Father looked at his watch and put down his writing brush.
“Let us talk a moment,” he said to my brothers, and they left their game and stood before him. He told Kiam and Jung that Wong Bak might appear “very strange,” especially to me, as I was so young, and a girl, and therefore might be more easily frightened.

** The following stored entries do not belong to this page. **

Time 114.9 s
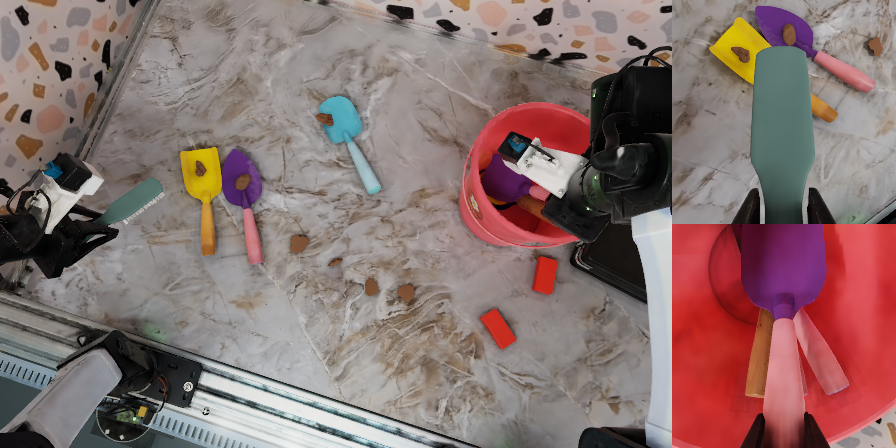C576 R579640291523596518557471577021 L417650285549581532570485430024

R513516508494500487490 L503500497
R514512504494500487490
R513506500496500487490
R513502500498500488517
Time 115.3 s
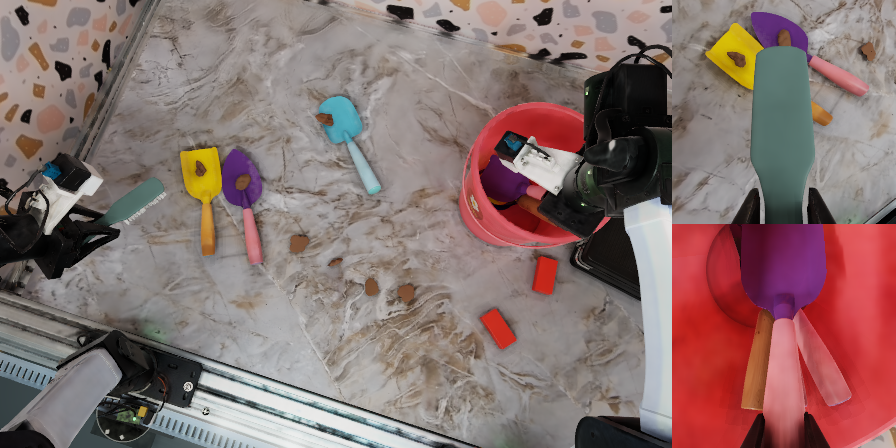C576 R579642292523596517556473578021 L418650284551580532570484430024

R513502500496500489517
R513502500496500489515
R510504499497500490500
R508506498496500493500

“Frightened?” Stepmother said.
My ears perked up.
Father answered that the boys, being boys, would not be as easily scared about you-know-what. He spoke in code to Stepmother but whispered details to Kiam first, then Jung, whose eyes widened. After the whispering, Father delivered to the three of us a stern lecture about respect and we must use the formal term Sin-saang, Venerable Sir, as if Wong Bak were a “teacher” to be highly respected, as much as the Old Buddha or the Empress of China.

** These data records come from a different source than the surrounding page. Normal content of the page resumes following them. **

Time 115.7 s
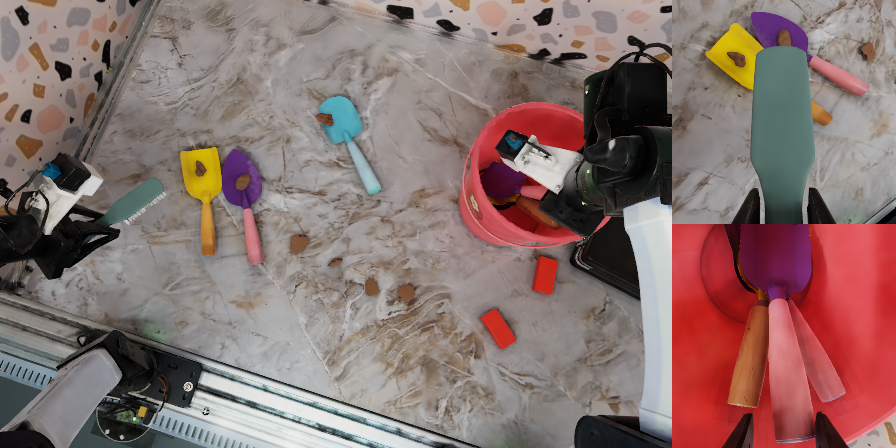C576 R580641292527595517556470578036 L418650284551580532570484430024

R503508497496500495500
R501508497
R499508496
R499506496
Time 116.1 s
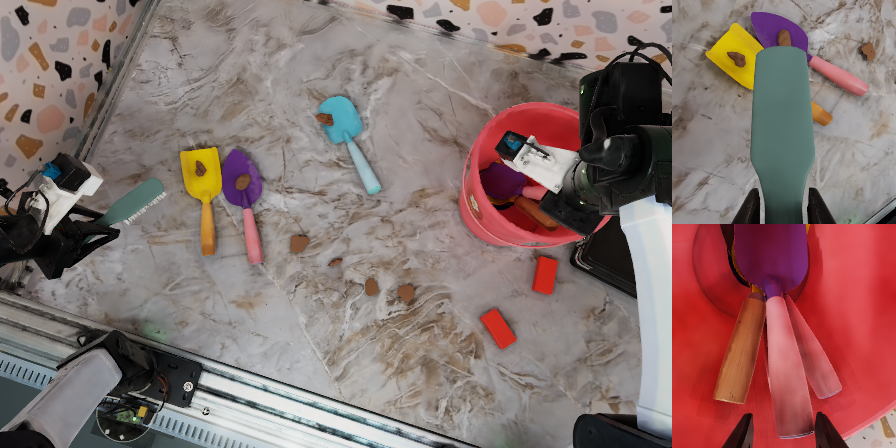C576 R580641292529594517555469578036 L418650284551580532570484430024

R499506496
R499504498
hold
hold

Respect meant you dared not laugh at someone because they were “different”; you did not ask stupid questions or stare rudely. You pretended everything was normal. That was respect. Father tried to simplify things for my five-year-old brain. Respect was what I gave my Raggedy Ann doll. I knew respect.
“I don’t want you boys to stare at Wong Sin-saang’s face,” Father warned, which I thought was odd. Old people’s faces were all the same to me, wrinkled and craggy. “Wong Sinsaang’s had a very tough life.”
“We know how to behave,” First Brother Kiam insisted, waving the toy sword over the buck-toothed “WARLORD” nodding on the edge of the kitchen table. Jung poked his sword, bayonet-fashion, and two other heads nodded away, waiting for decapitation.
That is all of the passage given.